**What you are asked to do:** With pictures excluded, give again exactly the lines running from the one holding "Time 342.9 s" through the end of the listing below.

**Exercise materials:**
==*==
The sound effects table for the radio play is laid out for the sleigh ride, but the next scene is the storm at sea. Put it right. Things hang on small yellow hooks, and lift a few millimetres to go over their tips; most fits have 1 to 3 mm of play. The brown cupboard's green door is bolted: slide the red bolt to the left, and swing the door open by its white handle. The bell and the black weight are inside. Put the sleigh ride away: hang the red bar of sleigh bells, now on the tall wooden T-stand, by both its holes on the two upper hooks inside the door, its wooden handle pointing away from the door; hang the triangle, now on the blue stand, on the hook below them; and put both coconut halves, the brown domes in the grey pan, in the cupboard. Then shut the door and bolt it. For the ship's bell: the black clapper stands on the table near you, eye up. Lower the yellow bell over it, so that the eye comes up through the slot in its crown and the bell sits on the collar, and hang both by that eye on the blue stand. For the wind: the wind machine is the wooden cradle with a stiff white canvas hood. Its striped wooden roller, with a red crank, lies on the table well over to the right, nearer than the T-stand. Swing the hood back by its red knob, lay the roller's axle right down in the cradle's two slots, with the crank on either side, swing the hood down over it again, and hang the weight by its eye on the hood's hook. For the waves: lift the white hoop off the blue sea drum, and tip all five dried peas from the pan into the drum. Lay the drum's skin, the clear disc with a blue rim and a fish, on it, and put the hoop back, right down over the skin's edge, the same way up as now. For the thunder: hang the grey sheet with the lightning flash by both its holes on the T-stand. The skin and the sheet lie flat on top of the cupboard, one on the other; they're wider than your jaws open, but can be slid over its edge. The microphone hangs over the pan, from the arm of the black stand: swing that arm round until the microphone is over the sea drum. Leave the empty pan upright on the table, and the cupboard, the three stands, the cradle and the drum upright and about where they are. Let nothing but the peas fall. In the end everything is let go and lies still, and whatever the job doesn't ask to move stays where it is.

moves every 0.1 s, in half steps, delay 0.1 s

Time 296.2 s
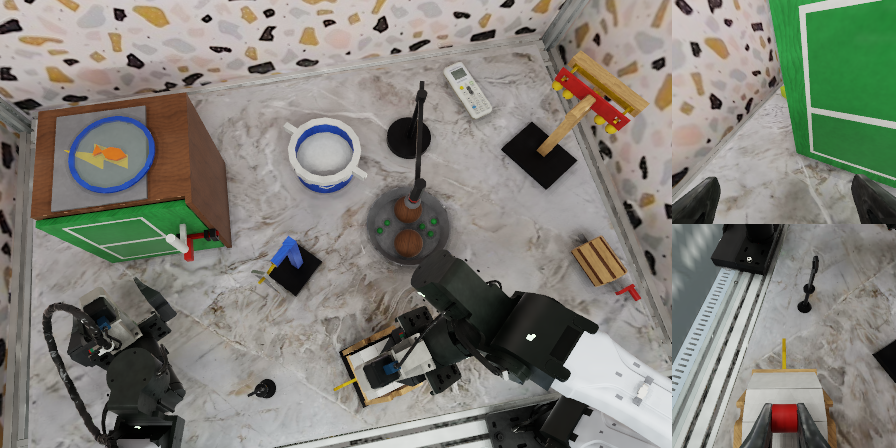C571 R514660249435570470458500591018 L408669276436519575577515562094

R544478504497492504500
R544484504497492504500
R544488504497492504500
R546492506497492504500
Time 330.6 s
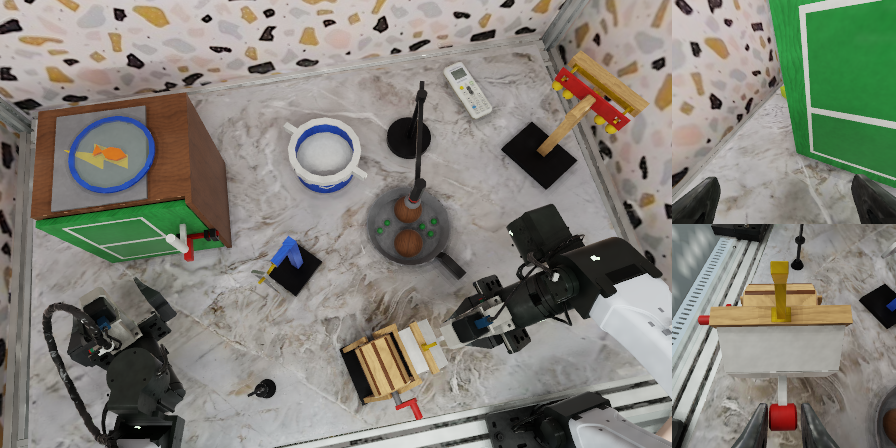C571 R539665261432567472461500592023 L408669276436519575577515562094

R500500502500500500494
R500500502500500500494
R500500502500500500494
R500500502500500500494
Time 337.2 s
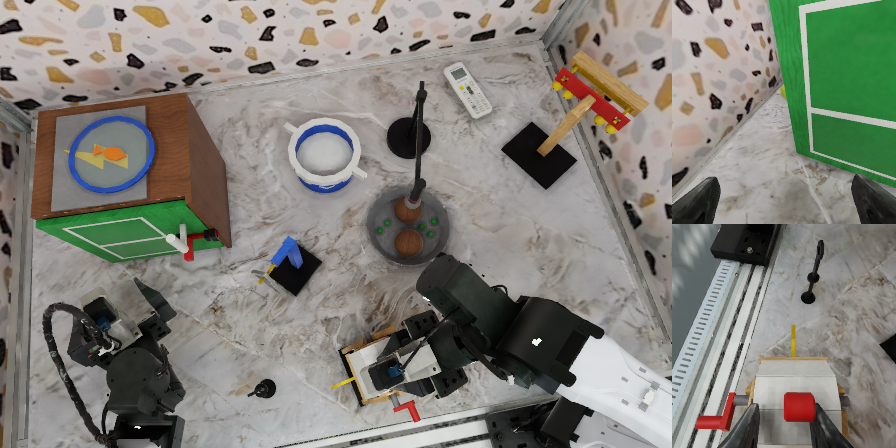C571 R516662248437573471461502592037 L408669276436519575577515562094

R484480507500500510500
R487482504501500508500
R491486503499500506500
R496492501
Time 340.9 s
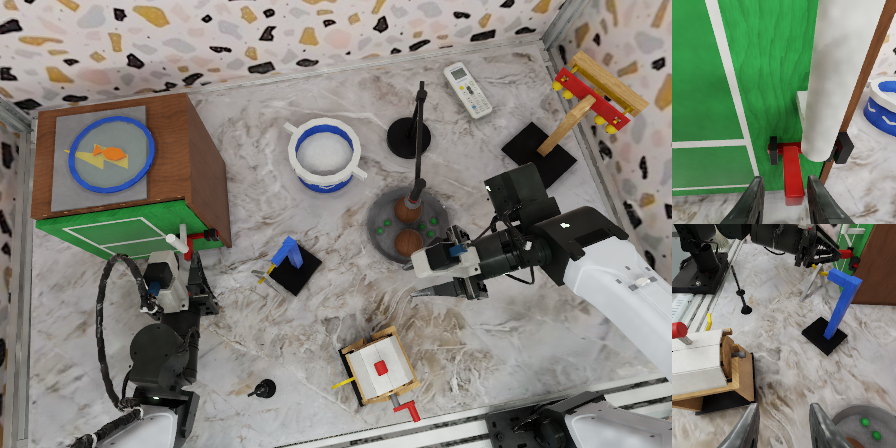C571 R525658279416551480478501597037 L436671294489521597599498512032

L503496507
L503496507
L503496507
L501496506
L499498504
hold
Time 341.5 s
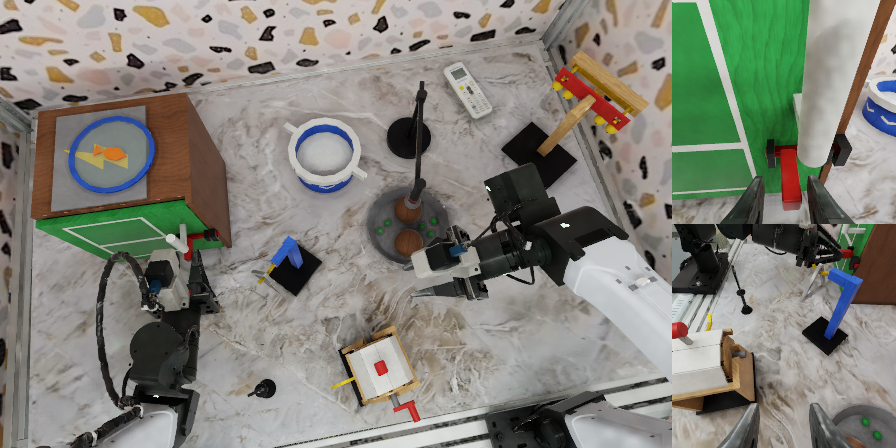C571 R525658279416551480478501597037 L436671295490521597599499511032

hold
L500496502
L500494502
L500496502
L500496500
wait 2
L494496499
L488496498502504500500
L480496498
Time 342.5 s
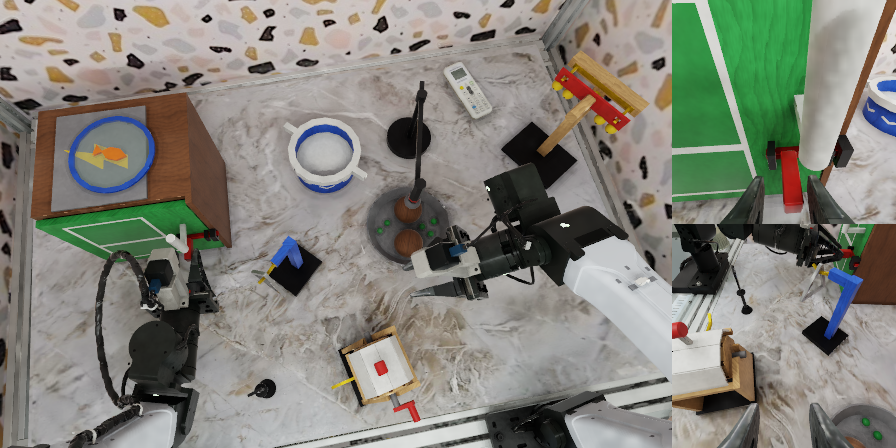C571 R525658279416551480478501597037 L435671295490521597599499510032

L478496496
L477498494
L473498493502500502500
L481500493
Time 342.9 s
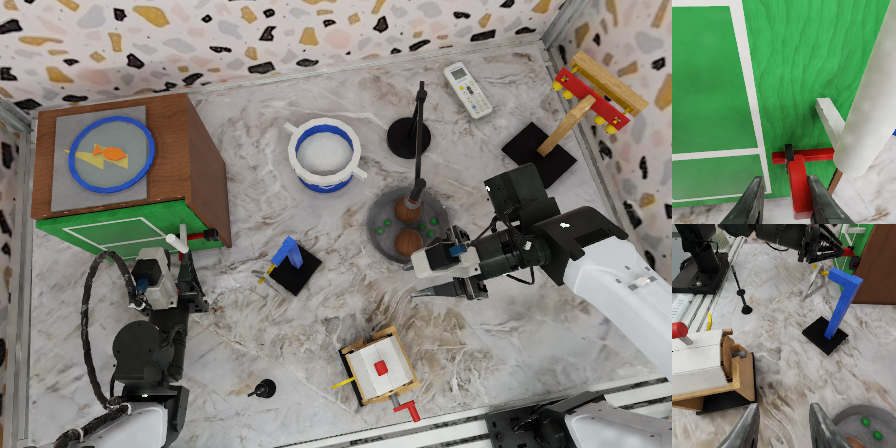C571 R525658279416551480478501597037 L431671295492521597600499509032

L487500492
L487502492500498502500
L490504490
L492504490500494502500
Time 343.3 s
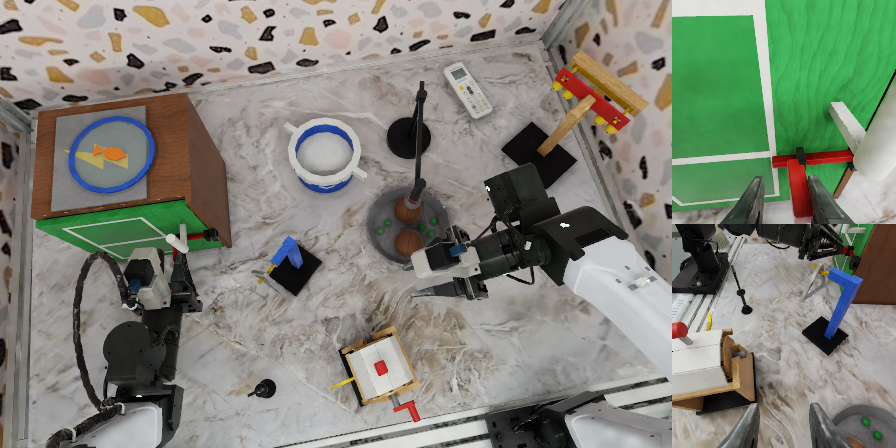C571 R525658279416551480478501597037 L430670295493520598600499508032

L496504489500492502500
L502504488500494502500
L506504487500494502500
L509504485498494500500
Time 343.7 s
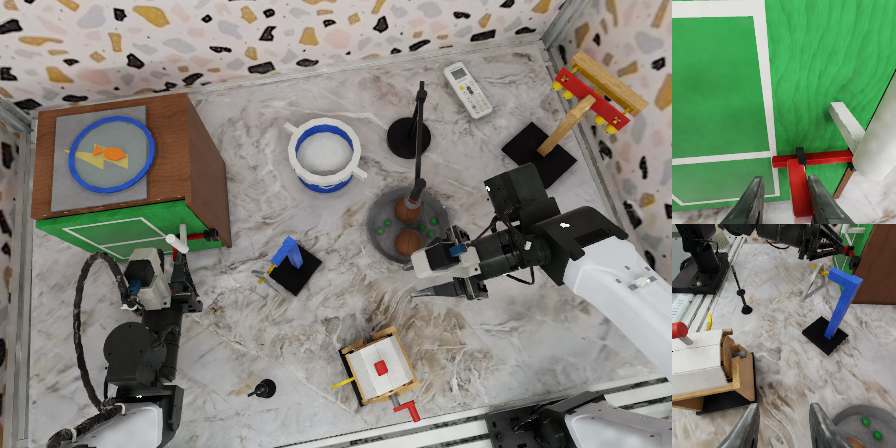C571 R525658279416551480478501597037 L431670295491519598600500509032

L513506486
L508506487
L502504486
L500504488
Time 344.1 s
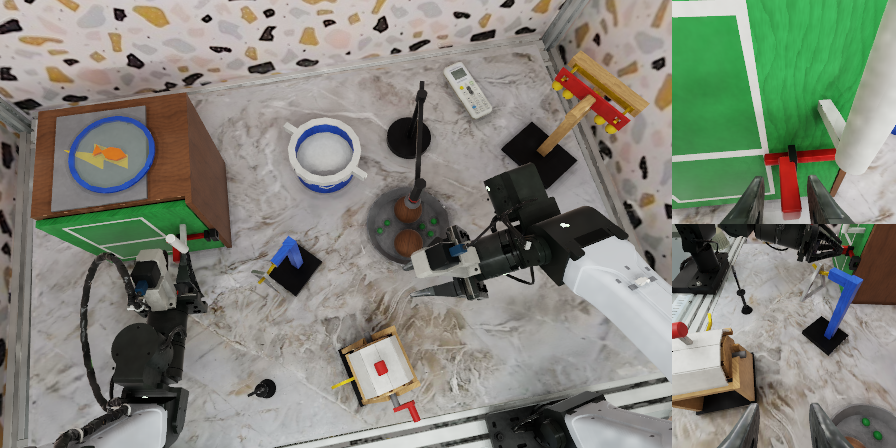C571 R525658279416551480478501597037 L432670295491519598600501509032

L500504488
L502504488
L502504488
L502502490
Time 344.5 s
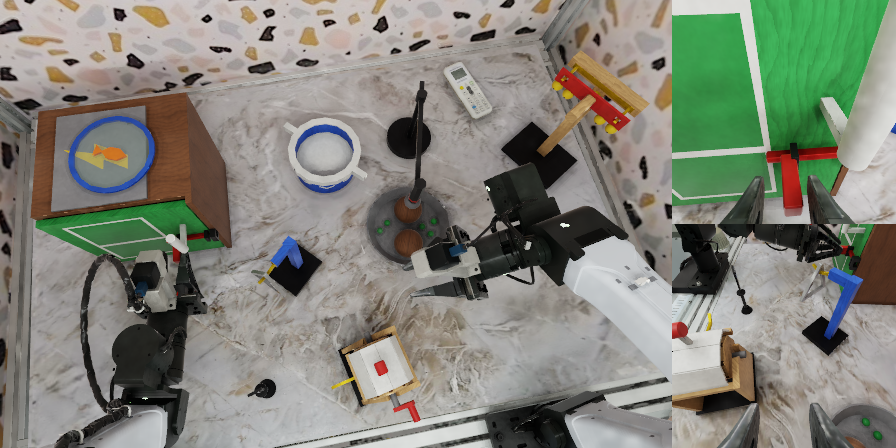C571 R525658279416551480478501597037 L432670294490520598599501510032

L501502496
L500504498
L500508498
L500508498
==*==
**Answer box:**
Time 342.9 s
C571 R525658279416551480478501597037 L431671295492521597600499509032

L487500492
L487502492500498502500
L490504490
L492504490500494502500
Time 343.3 s
C571 R525658279416551480478501597037 L430670295493520598600499508032

L496504489500492502500
L502504488500494502500
L506504487500494502500
L509504485498494500500
Time 343.7 s
C571 R525658279416551480478501597037 L431670295491519598600500509032

L513506486
L508506487
L502504486
L500504488
Time 344.1 s
C571 R525658279416551480478501597037 L432670295491519598600501509032

L500504488
L502504488
L502504488
L502502490
Time 344.5 s
C571 R525658279416551480478501597037 L432670294490520598599501510032

L501502496
L500504498
L500508498
L500508498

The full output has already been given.